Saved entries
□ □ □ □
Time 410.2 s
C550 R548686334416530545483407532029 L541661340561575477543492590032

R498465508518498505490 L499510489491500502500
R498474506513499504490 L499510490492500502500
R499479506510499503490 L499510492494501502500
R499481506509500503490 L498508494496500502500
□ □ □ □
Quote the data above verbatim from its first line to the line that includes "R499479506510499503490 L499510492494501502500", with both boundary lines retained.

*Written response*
Time 410.2 s
C550 R548686334416530545483407532029 L541661340561575477543492590032

R498465508518498505490 L499510489491500502500
R498474506513499504490 L499510490492500502500
R499479506510499503490 L499510492494501502500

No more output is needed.